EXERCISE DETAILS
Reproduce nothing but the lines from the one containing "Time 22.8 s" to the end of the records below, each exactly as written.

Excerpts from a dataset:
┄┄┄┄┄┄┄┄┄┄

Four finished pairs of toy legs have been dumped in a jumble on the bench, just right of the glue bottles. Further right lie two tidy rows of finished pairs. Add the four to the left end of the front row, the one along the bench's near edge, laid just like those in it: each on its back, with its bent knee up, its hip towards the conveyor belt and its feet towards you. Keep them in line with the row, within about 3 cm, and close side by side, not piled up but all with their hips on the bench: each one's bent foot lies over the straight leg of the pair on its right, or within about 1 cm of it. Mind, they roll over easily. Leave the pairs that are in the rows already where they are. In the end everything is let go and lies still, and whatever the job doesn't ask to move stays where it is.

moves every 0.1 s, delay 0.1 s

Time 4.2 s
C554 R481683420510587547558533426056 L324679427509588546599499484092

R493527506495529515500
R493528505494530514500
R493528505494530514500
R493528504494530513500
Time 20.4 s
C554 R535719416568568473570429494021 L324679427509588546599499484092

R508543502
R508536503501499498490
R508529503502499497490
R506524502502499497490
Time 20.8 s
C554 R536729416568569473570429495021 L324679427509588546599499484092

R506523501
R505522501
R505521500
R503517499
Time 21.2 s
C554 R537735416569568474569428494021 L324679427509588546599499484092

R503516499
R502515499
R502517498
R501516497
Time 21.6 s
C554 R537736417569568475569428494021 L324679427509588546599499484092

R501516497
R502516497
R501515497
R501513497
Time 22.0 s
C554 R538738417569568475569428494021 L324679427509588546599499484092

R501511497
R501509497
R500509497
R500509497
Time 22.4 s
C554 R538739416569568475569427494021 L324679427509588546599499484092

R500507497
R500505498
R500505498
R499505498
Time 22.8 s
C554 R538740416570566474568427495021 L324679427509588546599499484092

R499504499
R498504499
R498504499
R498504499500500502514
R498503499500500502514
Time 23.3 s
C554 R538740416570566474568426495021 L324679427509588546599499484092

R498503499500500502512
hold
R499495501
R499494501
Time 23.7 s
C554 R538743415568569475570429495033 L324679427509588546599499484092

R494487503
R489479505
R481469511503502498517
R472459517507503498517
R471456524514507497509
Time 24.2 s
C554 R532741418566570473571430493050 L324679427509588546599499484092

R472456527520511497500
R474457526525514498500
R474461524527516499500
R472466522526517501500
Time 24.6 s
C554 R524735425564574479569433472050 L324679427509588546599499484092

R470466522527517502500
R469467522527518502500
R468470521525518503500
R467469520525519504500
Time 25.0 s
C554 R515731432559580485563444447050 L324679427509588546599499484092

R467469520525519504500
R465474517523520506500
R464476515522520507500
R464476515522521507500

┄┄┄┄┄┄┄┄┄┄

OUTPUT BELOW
Time 22.8 s
C554 R538740416570566474568427495021 L324679427509588546599499484092

R499504499
R498504499
R498504499
R498504499500500502514
R498503499500500502514
Time 23.3 s
C554 R538740416570566474568426495021 L324679427509588546599499484092

R498503499500500502512
hold
R499495501
R499494501
Time 23.7 s
C554 R538743415568569475570429495033 L324679427509588546599499484092

R494487503
R489479505
R481469511503502498517
R472459517507503498517
R471456524514507497509
Time 24.2 s
C554 R532741418566570473571430493050 L324679427509588546599499484092

R472456527520511497500
R474457526525514498500
R474461524527516499500
R472466522526517501500
Time 24.6 s
C554 R524735425564574479569433472050 L324679427509588546599499484092

R470466522527517502500
R469467522527518502500
R468470521525518503500
R467469520525519504500
Time 25.0 s
C554 R515731432559580485563444447050 L324679427509588546599499484092

R467469520525519504500
R465474517523520506500
R464476515522520507500
R464476515522521507500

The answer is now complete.